L’épisode le plus ambitieux et le plus arbitraire propose un univers plus restreint, moins passionné et moins varié. Cela est dû, évidemment au genre « bataille » mais aussi aux nombreuses recoupes, aux redites et cette volonté d’être « partout » et nulle part. Les rares moments autres qu’au coeur d’Erebor sont vite évincés et les références à la précédente Trilogie très fortement suggérées. Y compris dans ses effets spéciaux, domine encore le sentiment d’une ambition mal gérée.
L’échec des sentiments
Evangeline Lilly incarne bien son personnage. En revanche, la thématique de l’amour est poussée jusqu’à l’épuisement.
Les acteurs ne sont pas la cause de la non-efficience des émotions. Là dessus, le film n’arrive pas non à rivaliser avec ses épisodes précédents. Ce sera plutôt du côté des exigences et de la mise en scène que l’effet ne fonctionne pas comme il devrait l’être. Difficile d’être ému par les enfants de Bard; par l’amour de Legolas pour Tauriel ou d’être réellement concerné par des personnages. Il y a quelque part un « trop » de quelque chose : des apparitions très courtes; des émotions trop synthétiques pour des conséquences trop brèves.
Le lien Gandalf-Bilbon parait inachevé.
Si l’on s’en tient aux faits, comment peut-on envisager environ 10 minutes de fin, quelques conseils et quelques bafouilles pour une aventure extraordinaire qui a duré exactement 13 mois ? La fin de récit est lacunaire, très réservée, à la fois bienvenue et insuffisante. Une fois de plus, il s’agit de l’image que nous nourrissons à l’égard de La Bataille des Cinq Armées : à la fois dans le « trop » et le manquement à des principes clefs. Que l’on préfère la simplicité à la fin larmoyante est respectable; mais que l’on termine ce récit sur quelques mots, surtout que la fin est attendue, parait être très simplifié.
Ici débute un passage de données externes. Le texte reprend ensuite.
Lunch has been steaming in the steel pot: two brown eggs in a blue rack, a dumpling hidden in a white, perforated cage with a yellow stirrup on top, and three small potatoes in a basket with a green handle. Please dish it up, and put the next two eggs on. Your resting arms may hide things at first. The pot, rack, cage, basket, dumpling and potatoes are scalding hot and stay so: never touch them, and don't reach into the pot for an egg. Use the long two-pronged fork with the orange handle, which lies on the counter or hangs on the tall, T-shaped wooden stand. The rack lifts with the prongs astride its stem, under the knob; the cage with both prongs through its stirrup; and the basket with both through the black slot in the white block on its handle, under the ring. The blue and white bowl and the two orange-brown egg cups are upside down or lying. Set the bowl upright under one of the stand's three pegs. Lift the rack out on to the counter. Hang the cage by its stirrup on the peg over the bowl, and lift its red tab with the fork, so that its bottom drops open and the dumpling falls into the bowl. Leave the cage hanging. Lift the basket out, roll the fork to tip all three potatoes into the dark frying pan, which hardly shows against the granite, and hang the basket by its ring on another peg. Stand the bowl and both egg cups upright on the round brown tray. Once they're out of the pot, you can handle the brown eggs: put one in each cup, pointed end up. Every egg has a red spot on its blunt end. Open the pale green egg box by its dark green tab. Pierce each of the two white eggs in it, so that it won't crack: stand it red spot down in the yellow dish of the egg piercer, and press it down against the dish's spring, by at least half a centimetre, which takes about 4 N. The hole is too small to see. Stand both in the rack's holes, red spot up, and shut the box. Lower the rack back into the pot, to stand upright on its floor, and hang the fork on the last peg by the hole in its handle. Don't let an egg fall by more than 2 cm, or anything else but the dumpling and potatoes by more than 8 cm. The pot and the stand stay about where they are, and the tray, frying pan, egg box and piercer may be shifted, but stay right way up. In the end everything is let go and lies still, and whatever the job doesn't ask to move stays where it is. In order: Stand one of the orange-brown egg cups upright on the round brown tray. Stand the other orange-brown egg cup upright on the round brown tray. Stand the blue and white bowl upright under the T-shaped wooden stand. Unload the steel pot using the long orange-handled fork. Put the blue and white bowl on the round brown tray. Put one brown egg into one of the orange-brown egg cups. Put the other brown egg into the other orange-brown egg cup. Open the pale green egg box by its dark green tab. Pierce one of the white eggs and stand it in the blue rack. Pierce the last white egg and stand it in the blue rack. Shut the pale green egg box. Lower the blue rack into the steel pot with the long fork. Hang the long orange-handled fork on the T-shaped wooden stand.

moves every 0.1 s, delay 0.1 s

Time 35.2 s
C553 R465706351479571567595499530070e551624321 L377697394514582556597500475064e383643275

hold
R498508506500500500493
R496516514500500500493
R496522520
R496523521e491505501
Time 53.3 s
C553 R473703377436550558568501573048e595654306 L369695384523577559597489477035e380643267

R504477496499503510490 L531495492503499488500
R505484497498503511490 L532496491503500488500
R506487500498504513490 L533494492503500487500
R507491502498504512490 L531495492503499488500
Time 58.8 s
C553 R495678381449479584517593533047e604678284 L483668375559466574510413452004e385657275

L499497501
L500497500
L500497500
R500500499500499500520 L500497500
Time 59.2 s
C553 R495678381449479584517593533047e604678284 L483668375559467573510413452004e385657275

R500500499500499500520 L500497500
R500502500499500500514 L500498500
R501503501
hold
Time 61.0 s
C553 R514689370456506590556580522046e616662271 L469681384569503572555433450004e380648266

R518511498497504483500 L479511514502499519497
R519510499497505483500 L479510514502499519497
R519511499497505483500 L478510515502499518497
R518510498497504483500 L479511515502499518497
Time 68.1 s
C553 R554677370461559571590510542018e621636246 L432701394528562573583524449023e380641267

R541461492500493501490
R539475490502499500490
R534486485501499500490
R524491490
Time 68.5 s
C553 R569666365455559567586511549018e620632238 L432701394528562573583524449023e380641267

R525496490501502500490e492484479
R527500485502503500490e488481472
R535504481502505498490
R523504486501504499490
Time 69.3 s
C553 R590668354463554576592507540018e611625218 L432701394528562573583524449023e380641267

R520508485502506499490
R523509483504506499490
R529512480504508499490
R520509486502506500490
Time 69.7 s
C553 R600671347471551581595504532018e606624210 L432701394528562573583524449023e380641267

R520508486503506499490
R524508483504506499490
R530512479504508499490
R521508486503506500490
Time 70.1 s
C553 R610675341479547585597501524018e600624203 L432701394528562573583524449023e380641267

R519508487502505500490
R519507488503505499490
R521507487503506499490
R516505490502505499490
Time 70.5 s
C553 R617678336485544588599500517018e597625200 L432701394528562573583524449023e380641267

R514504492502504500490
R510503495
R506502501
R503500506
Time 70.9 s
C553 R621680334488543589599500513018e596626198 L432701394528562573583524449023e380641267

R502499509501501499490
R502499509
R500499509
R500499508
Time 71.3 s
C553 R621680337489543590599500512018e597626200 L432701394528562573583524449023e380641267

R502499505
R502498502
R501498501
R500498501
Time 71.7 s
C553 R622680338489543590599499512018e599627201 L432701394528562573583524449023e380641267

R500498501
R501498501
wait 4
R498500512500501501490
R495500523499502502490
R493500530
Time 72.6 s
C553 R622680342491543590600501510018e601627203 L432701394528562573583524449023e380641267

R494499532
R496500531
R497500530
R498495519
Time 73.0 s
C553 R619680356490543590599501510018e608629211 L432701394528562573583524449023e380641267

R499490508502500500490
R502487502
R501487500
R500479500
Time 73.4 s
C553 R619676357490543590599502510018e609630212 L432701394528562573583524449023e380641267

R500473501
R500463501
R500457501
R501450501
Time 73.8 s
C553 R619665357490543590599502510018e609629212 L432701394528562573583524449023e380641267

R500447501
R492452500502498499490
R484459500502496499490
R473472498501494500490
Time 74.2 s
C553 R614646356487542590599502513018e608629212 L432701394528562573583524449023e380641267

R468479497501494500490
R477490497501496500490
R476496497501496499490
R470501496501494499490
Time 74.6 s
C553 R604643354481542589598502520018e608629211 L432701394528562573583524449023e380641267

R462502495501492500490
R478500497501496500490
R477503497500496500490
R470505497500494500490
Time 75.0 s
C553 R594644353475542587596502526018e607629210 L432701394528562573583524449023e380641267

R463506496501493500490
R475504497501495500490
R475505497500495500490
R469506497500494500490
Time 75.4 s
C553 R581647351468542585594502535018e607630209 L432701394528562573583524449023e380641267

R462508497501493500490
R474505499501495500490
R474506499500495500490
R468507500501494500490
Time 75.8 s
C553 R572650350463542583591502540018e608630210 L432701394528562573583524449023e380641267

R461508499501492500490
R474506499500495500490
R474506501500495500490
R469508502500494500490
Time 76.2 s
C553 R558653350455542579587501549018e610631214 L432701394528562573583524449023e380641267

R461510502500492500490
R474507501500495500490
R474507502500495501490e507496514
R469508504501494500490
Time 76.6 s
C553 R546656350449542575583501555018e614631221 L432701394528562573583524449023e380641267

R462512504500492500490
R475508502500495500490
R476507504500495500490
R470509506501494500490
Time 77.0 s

Le Hobbit La Bataille des Cinq Armées devait être épique. Dans une certaine mesure, il est une suite artificielle. Ses effets spéciaux le rendent particulièrement brillant. En allant au-delà des apparences, en revanche, le film ne parvient ni à briller par son scénario répétitif, ni par ses personnages pourtant introduits spécialement pour le film, ni par ses décors. A bout de souffle et amputé d’une partie de son contenu, Le Hobbit 3 induit la nécessité d’une version plus complète : la version longue, à paraitre d’ici 9 mois … Domine, à l’image de cette attente, l’ambition commerciale plus que cinématographique. Difficile pourtant d’avouer que Le Hobbit 3 est un raté : il n’est ni à la hauteur des autres épisodes ni de la même qualité que Le Seigneur des Anneaux. On le perçoit bien plus comme un épisode poussé par des nécessités d’exploitation …
On a aimé :
+ Les liens et les connexions à la trilogie Le Seigneur des Anneaux
+ Les effets spéciaux dans une certaine mesure … (Smaug, Fluidité des batailles)
On a détesté :
- Les premières minutes : l’impression d’une amputation à Le Hobbit 2 : La Désolation de Smaug
- Les effets spéciaux et leurs abus. (Legolas ? Décors ?)
- L’impression d’un film inachevé ; la nécessité d’une version longue.
- Répétition et « déjà-vu » dans la progression du scénario.